De-identification is an effective method for protecting patient privacy and complying with governmental regulations while improving the convenience of performing research (12). Similar to other medical centers (13), we have been developing a biomedical research platform that uses de-identification to protect patient privacy (14, 15). Diverse automatic de-identification methods have also been proposed to remove the identifiers in clinical notes that are written in free text form (16,17,18,19,20,21,22). Because natural language processing (NLP) methods have been developed to manage clinical text and achieved reliable performance (23), most de-identification methods use NLP technology.

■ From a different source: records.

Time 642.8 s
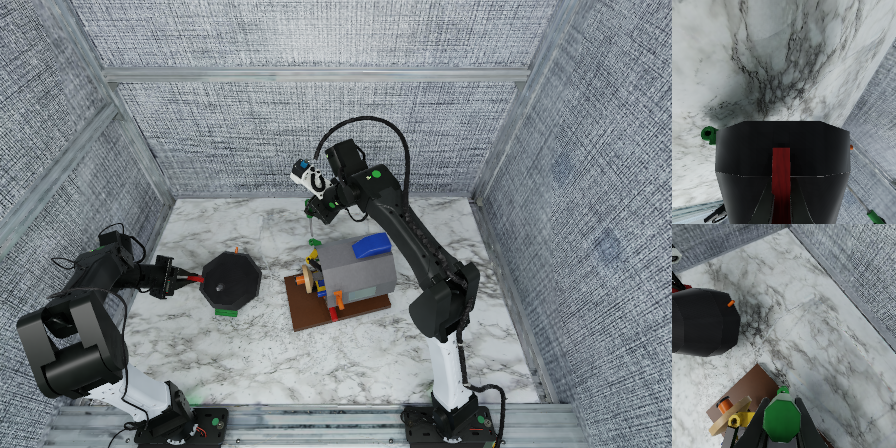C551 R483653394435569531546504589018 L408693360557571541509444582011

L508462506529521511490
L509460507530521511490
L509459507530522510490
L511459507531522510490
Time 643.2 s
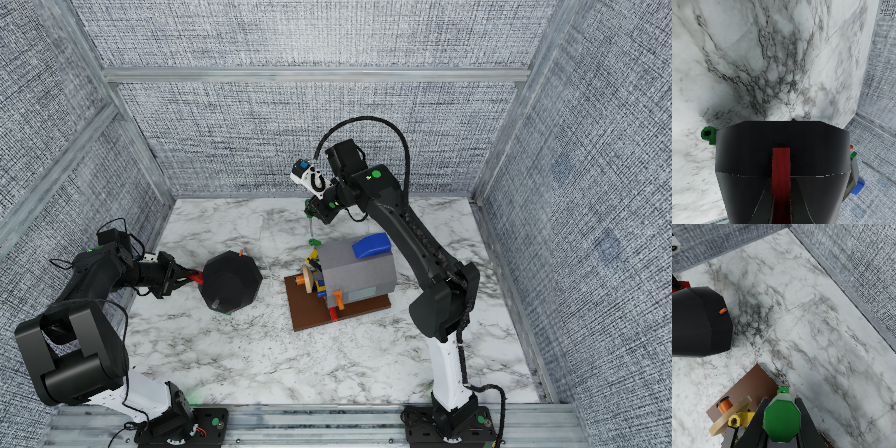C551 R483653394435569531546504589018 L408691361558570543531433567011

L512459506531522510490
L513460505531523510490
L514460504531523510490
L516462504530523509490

However, sophisticated NLP-based methods had not yet been prepared for bilingual clinical text written in Korean and English. First, physicians in Korea write clinical notes in Korean and English. Although there have been several researches regarding non-English text (24,25,26), most of the previous studies focused on English sentences using NLP-based de-identification methods. In particular, there are only a few studies regarding de-identification methods for clinical data in Korea (27,28,29). Second, most of the text in clinical notes are not full sentences, but rather phrases, and in some instances, these are not grammatically correct phrases. Grammatical NLP methods might suffer from insufficient parsing information. Third, it is difficult to find reliable open-source NLP tools for the Korean language. In our experience, this was the practical limitation of applying sophisticated NLP methods. Regular expression, which is a sequence of characters that forms a search pattern mainly for use in string matching (30), has been employed in our proposed method, since it easily incorporates prior knowledge and demonstrates reliable performance on clinical text processing (31). In addition, its advantages include the speed and ease of use as regular expression syntax is mostly standard across all implementations and regular expressions can usually be transferred to any of other programs with minimal modifications (30).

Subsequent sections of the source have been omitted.